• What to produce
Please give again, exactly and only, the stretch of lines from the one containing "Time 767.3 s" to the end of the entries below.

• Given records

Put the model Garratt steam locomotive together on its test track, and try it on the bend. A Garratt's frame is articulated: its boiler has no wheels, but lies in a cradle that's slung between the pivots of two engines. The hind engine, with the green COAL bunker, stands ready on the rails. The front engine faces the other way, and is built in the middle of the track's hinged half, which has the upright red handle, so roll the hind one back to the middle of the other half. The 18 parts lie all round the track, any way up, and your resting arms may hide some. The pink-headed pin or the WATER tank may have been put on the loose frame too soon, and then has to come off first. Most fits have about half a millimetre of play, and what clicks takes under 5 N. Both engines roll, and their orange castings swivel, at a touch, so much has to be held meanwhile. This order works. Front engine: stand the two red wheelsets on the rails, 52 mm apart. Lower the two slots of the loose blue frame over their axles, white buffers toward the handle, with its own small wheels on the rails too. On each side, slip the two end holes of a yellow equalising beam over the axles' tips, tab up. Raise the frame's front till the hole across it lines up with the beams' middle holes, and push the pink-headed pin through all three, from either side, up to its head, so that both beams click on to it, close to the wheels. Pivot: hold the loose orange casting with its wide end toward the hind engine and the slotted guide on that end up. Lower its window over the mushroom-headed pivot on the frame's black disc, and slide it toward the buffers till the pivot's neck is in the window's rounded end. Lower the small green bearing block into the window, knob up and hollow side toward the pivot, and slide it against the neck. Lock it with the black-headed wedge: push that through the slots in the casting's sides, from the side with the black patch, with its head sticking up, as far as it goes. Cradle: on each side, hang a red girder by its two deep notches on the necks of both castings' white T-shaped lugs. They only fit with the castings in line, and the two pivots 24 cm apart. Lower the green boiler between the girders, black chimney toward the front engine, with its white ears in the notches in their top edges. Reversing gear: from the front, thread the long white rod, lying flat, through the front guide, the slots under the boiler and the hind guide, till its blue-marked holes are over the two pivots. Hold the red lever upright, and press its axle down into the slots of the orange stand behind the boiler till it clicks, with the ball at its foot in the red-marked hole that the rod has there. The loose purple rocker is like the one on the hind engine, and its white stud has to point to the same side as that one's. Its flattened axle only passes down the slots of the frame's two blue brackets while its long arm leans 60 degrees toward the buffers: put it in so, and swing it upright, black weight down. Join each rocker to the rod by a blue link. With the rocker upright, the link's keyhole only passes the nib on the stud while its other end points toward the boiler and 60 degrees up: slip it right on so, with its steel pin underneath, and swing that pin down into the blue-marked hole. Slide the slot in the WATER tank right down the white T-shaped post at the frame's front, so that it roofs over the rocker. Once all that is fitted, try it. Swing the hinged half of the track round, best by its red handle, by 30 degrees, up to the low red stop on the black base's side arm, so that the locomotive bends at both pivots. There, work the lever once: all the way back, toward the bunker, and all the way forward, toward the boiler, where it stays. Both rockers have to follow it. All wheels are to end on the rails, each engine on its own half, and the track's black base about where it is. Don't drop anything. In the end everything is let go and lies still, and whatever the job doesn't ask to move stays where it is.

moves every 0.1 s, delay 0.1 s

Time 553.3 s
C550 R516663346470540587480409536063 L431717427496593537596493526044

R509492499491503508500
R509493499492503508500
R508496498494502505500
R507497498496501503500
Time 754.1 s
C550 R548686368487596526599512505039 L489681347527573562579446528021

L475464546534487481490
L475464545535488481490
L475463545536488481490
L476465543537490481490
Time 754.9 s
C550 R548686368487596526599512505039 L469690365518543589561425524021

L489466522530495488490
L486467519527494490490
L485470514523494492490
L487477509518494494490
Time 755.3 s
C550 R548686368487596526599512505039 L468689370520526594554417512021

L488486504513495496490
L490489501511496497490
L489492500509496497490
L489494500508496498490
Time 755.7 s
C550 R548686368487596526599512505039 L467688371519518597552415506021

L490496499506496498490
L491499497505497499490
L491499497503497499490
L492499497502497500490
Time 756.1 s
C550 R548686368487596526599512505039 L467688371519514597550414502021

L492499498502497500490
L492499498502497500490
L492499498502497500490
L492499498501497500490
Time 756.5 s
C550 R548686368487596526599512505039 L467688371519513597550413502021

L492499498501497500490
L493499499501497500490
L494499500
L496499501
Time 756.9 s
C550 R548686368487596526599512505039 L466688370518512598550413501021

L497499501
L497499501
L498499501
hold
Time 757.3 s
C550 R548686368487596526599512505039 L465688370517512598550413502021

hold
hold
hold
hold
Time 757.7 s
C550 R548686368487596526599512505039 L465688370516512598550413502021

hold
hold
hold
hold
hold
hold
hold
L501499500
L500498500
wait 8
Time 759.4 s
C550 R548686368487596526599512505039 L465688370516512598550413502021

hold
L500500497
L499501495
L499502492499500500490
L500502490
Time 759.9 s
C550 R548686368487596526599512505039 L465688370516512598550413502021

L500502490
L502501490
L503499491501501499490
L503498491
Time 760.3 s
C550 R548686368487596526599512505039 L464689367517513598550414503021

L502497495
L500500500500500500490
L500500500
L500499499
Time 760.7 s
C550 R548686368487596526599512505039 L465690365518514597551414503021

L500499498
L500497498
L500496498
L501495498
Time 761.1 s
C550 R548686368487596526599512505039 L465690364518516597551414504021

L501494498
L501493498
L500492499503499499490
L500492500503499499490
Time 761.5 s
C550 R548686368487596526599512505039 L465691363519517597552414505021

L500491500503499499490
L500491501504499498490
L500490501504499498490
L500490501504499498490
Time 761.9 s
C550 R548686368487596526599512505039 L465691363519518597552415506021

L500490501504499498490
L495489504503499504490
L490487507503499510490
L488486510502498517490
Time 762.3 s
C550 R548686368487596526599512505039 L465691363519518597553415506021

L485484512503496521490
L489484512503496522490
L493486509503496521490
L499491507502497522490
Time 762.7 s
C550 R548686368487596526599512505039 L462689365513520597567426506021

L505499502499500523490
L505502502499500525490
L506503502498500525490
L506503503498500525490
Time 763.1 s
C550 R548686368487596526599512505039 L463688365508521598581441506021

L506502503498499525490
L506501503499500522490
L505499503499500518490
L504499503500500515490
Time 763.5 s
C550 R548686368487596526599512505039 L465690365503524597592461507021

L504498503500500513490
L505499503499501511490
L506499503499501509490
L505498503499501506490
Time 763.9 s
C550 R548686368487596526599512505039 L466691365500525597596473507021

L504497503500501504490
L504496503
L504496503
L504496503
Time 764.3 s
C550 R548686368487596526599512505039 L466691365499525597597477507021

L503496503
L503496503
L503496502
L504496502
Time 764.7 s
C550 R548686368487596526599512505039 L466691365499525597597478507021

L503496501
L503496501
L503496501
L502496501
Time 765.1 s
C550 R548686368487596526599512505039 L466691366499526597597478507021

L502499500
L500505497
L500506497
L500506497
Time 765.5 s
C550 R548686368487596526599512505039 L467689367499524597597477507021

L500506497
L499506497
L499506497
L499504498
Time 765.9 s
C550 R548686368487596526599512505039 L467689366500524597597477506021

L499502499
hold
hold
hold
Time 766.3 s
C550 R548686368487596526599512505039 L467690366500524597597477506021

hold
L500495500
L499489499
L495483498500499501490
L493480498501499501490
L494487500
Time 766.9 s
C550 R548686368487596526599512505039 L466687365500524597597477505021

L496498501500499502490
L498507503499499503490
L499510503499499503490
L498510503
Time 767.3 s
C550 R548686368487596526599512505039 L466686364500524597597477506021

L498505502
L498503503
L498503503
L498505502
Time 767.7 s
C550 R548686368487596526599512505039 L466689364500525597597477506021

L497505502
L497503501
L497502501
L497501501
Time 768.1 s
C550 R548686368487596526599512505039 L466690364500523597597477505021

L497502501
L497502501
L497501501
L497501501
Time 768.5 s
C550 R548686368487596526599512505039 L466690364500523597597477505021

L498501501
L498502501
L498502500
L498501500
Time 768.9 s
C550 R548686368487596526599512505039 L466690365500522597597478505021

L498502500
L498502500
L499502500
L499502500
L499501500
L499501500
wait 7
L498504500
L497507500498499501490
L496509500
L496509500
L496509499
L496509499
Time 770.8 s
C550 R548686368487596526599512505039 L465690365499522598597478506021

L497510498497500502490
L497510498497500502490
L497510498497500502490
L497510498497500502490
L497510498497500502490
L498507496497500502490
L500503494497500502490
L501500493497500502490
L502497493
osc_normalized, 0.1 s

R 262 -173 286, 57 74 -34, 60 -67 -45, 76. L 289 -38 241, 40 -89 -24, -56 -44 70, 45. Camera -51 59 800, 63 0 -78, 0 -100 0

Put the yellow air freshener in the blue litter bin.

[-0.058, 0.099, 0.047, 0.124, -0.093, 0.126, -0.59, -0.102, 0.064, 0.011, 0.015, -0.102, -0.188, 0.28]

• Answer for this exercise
Time 767.3 s
C550 R548686368487596526599512505039 L466686364500524597597477506021

L498505502
L498503503
L498503503
L498505502
Time 767.7 s
C550 R548686368487596526599512505039 L466689364500525597597477506021

L497505502
L497503501
L497502501
L497501501
Time 768.1 s
C550 R548686368487596526599512505039 L466690364500523597597477505021

L497502501
L497502501
L497501501
L497501501
Time 768.5 s
C550 R548686368487596526599512505039 L466690364500523597597477505021

L498501501
L498502501
L498502500
L498501500
Time 768.9 s
C550 R548686368487596526599512505039 L466690365500522597597478505021

L498502500
L498502500
L499502500
L499502500
L499501500
L499501500
wait 7
L498504500
L497507500498499501490
L496509500
L496509500
L496509499
L496509499
Time 770.8 s
C550 R548686368487596526599512505039 L465690365499522598597478506021

L497510498497500502490
L497510498497500502490
L497510498497500502490
L497510498497500502490
L497510498497500502490
L498507496497500502490
L500503494497500502490
L501500493497500502490
L502497493
osc_normalized, 0.1 s

R 262 -173 286, 57 74 -34, 60 -67 -45, 76. L 289 -38 241, 40 -89 -24, -56 -44 70, 45. Camera -51 59 800, 63 0 -78, 0 -100 0

Put the yellow air freshener in the blue litter bin.

[-0.058, 0.099, 0.047, 0.124, -0.093, 0.126, -0.59, -0.102, 0.064, 0.011, 0.015, -0.102, -0.188, 0.28]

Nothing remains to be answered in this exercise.